In relationships of all kinds – romantic and otherwise – when things aren’t working out, we say the chemistry’s wrong. And when the chemistry’s off, when there’s too much of this and too little of that and the elements are out of balance, we’d be wise to do some adjustment to get the relationship back on track.
You may be wondering what this has to do with salt. The truth is that far from being just an everyday mundane culinary item in your kitchen, the chemistry of salt is critical to your health and well-being. But exactly how much sodium chloride should we be consuming and what should we know about its relationship to other chemical elements?
From 1st July 2016, new legislation kicked in designed to help South Africans consume less salt. Apparently, we eat on average double the recommended daily salt limit of 5 grams, most of which doesn’t come from what we add ourselves but rather from added salt in processed foods. For example, 4 slices of bread can contain as much as 1.6g of salt and salted peanut butter contains 800 times more salt than the unsalted variety.
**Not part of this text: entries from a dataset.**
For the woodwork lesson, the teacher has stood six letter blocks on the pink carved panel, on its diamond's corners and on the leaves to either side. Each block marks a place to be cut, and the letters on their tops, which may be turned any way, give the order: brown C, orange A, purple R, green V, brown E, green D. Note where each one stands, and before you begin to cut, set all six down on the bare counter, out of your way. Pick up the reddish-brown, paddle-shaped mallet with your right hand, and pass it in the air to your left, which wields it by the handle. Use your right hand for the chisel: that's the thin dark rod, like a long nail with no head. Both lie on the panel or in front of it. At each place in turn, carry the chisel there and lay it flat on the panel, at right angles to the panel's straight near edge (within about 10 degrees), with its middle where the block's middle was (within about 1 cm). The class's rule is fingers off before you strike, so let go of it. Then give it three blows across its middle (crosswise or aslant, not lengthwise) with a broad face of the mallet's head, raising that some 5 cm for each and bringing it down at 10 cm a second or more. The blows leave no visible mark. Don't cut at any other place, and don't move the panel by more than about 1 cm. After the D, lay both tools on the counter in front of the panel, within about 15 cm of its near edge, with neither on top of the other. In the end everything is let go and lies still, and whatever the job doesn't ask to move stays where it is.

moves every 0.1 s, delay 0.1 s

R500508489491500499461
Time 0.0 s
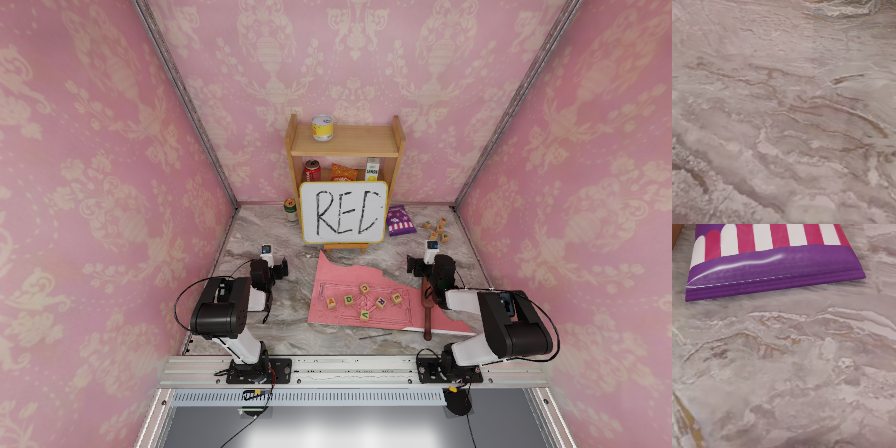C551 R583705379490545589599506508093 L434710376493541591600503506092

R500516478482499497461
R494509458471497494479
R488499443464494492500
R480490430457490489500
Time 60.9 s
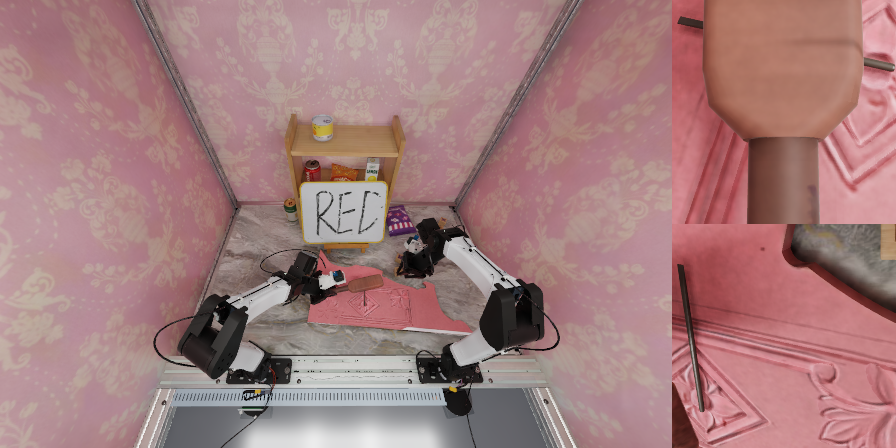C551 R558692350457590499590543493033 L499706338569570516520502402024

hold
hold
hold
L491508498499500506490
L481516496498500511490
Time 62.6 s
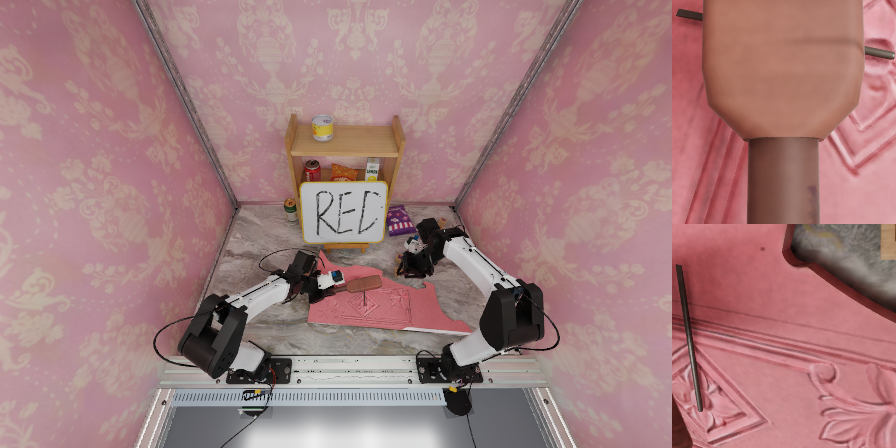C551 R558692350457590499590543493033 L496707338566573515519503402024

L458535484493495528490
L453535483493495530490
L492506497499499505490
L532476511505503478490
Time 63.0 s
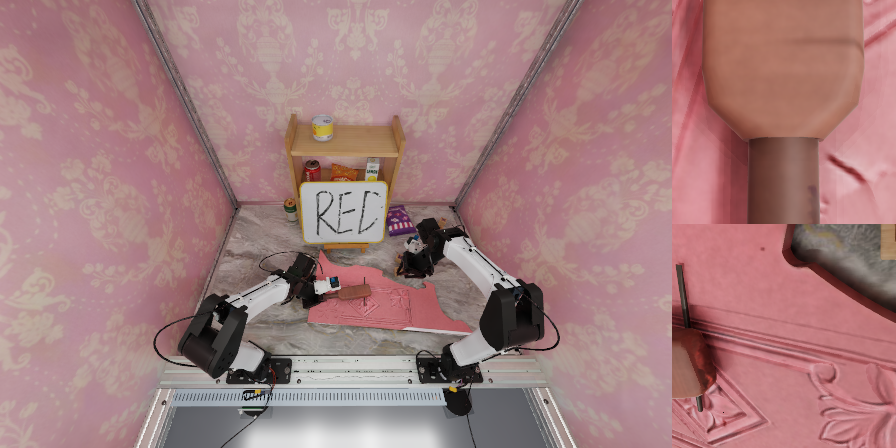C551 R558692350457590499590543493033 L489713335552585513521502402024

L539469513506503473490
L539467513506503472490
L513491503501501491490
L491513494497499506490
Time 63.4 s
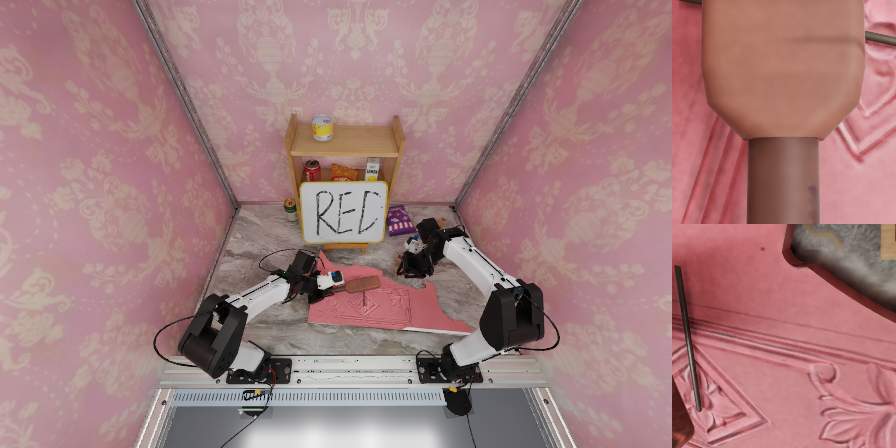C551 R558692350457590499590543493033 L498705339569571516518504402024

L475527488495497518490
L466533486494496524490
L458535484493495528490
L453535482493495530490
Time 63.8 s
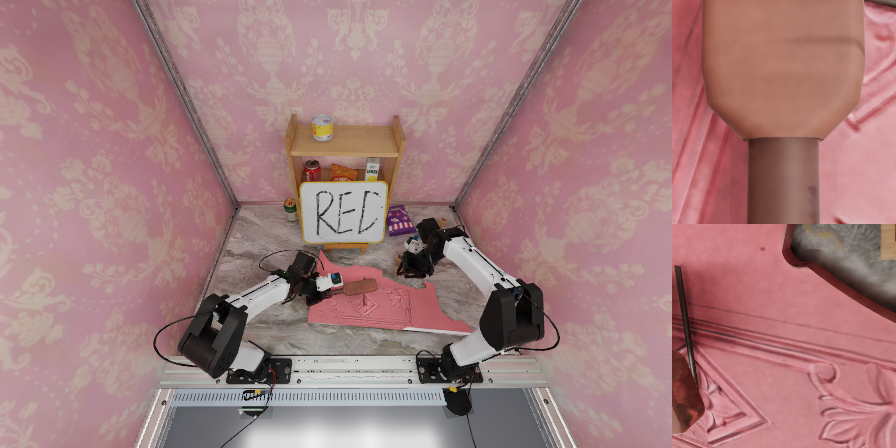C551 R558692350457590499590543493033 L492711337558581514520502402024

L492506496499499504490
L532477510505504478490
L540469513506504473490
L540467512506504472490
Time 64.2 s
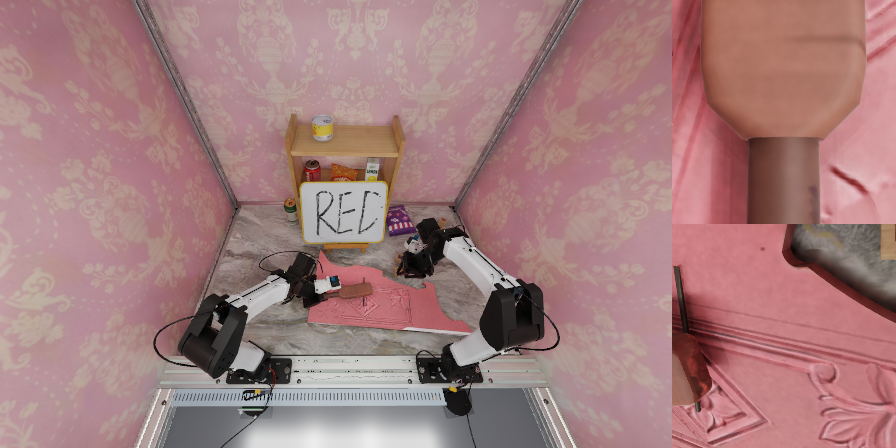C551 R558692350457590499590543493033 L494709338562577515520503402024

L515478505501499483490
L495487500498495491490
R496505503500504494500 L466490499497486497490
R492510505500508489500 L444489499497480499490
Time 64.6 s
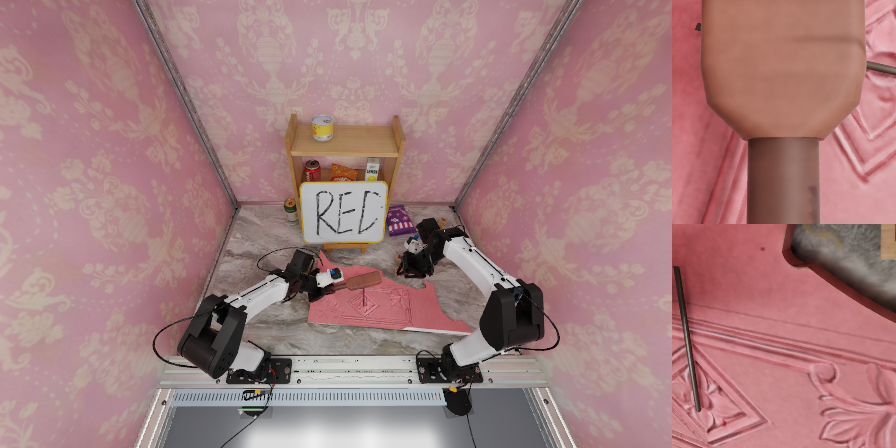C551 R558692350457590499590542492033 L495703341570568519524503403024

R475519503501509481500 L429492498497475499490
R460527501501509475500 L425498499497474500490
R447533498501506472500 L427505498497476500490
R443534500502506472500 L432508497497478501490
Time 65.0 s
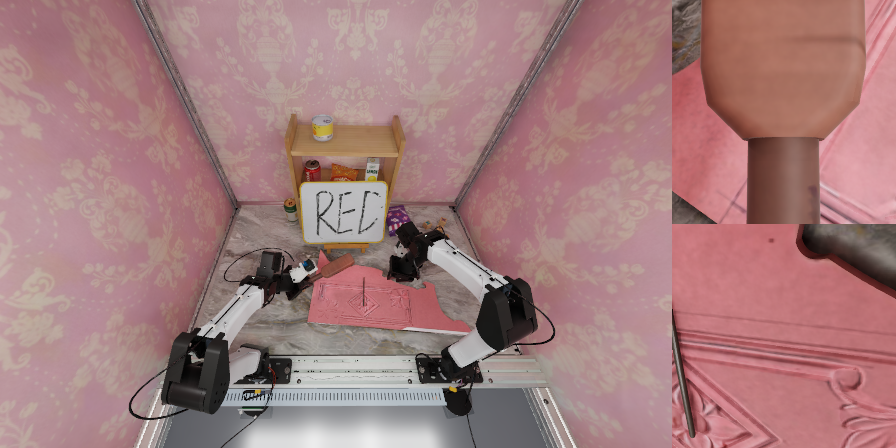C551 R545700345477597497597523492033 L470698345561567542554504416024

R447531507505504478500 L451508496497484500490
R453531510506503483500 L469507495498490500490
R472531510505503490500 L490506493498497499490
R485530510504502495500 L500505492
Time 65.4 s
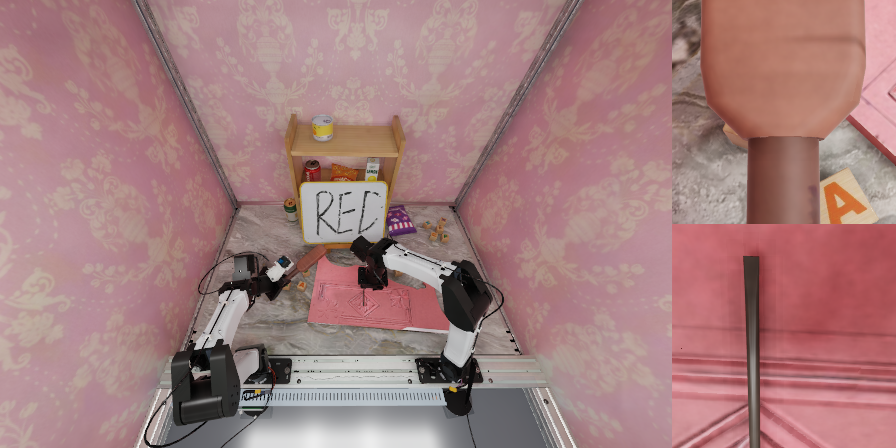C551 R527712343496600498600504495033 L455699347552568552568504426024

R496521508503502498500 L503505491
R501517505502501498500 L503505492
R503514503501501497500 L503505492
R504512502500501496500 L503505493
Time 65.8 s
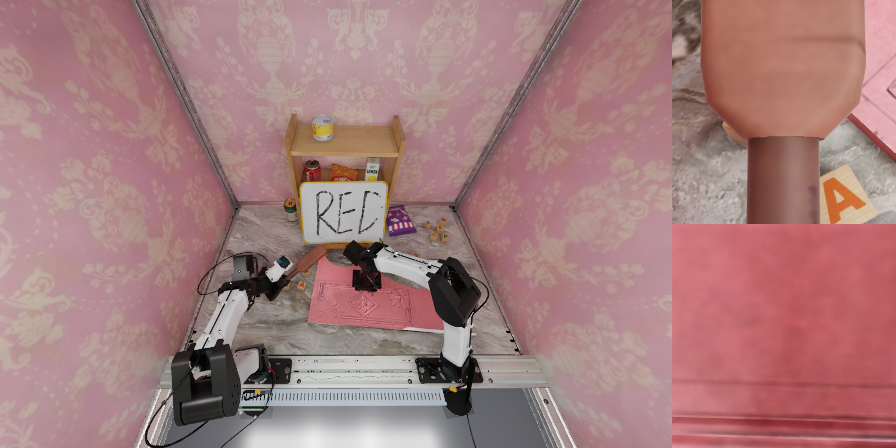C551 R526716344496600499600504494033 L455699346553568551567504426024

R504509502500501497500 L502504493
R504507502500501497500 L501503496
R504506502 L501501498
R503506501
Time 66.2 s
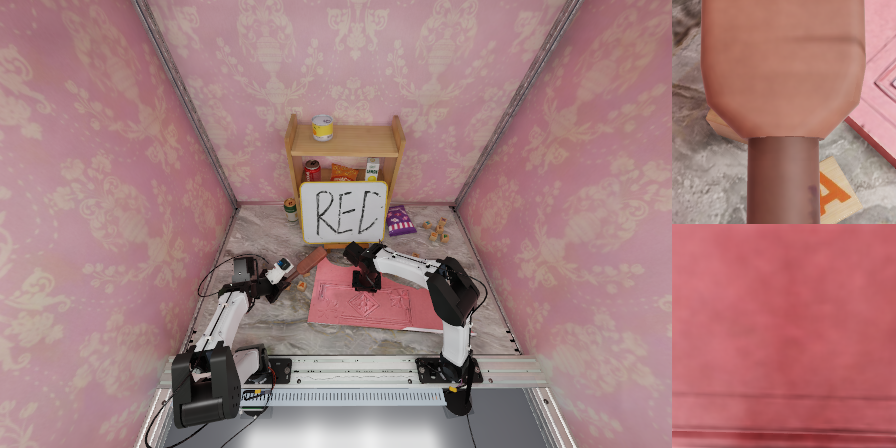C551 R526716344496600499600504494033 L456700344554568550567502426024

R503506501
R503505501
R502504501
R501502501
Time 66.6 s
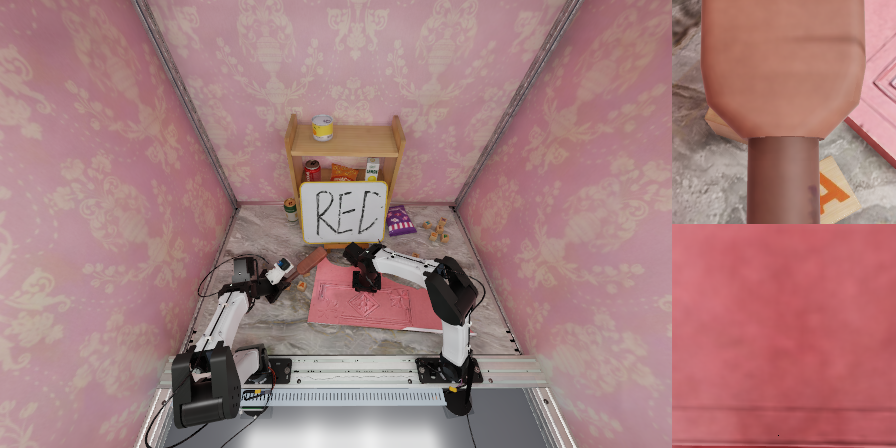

Foods affected by the new health bill include breakfast cereal, margarines and butter, savoury snacks, potato crisps, processed meats, sausages, soup and gravy powders, instant noodles and stocks; with further salt restrictions to follow in 2019.
We’re told that excess salt intake can increase hypertension thereby contributing to heart disease, strokes and kidney disease.
But in our view, legislation like this tends to focus negatively on a single ingredient – salt - potentially leading people to make the mistake of going to the other extreme and avoiding salt altogether in an effort to reduce their health risks.
The fact is, salt is an essential compound our body uses to absorb and transport nutrients, maintain blood pressure, maintain the right balance of fluid, transmit nerve signals, contract and relax muscles amongst many other functions.
We asked Sue Visser, well known South African author, health researcher and co-creator of the Nature Fresh health range to help us get a grip on what we need to understand about salt and make sense of all the conflicting and confusing information out there.
One of the most contentious issues is the burning question: does excessive salt cause hypertension? Sue Visser’s answer is unequivocal. ‘The answer is no. What you need to understand is that salt is retained in the body as a result of a potassium and magnesium deficiency. If the levels are balanced, you simply eliminate any excess salt out via urination.’ Sue goes on to say in a recent article ‘70% of a human body depends on a saline solution for its existence. Salt imbalances can make us very ill. Throwing away the salt shaker is not the answer. A good balance of minerals and trace elements has to be maintained to carry out vital bodily functions.’
You can read a more detailed description of the way sodium chloride works in our bodies in another of Sue’s articles.
Dr Brownstein, one of the foremost practitioners of holistic medicine and author of 11 books on health, expresses similar views. ‘there is little data to support low-salt diets being effective at treating hypertension for the vast majority of people. Also, none of the studies looked at the use of unrefined sea salt, which contains many valuable vitamins and minerals such as magnesium and potassium, which are vital to maintaining normal blood pressure.’
Let’s look again at the foods most affected by the new salt reduction legislation: commercial bread, condiments and spreads, breakfast cereal, margarines and butter, savoury snacks, potato crisps, processed meats, sausages, soup and gravy powders, instant noodles and stocks.
Is sodium chloride really the only culprit here?
Dr Brownstein talks about a study which showed that various indigenous groups in South America and Africa did consume relatively little salt and had low blood pressure. ‘But these tribes were relatively untouched by modern life as whole – they generally did not drink or smoke, they were physically active and their diets consisted primarily of whole, unprocessed foods. In all likelihood, these factors were more significant in determining blood pressure levels than relative salt intake.’
It would seem to make a lot more sense to just avoid over-processed foods altogether – they tend to be full of refined salt, sugar, preservatives and artificial chemical ingredients – and choose foods that are as close to their natural state as possible, including the salt we use.
‘If anything,’ says Sue ‘legislation should enforce the use of potassium and magnesium enriched salt.’ Her latest book, Healthy Happy Heart co-authored with Dr James Liddell, details her research on a fascinating study done in Finland where using a salt substitute formula (which includes potassium and magnesium) instead of regular salt led to a significant reduction in blood pressure for hypertensives over an 8 week period.
Normal table salt is pure sodium chloride, highly refined, denatured and stripped of all its valuable trace minerals and nutrients through processing.
However natural unprocessed salt such as himalayan salt, unrefined sea salt and salt from the Kalahari desert has an alkalizing effect and is rich in trace elements including potassium and magnesium, helping to keep sodium chloride chemically in balance.
Sodium chloride, potassium and magnesium. Get them in balance and your relationship with salt will have just the right chemistry!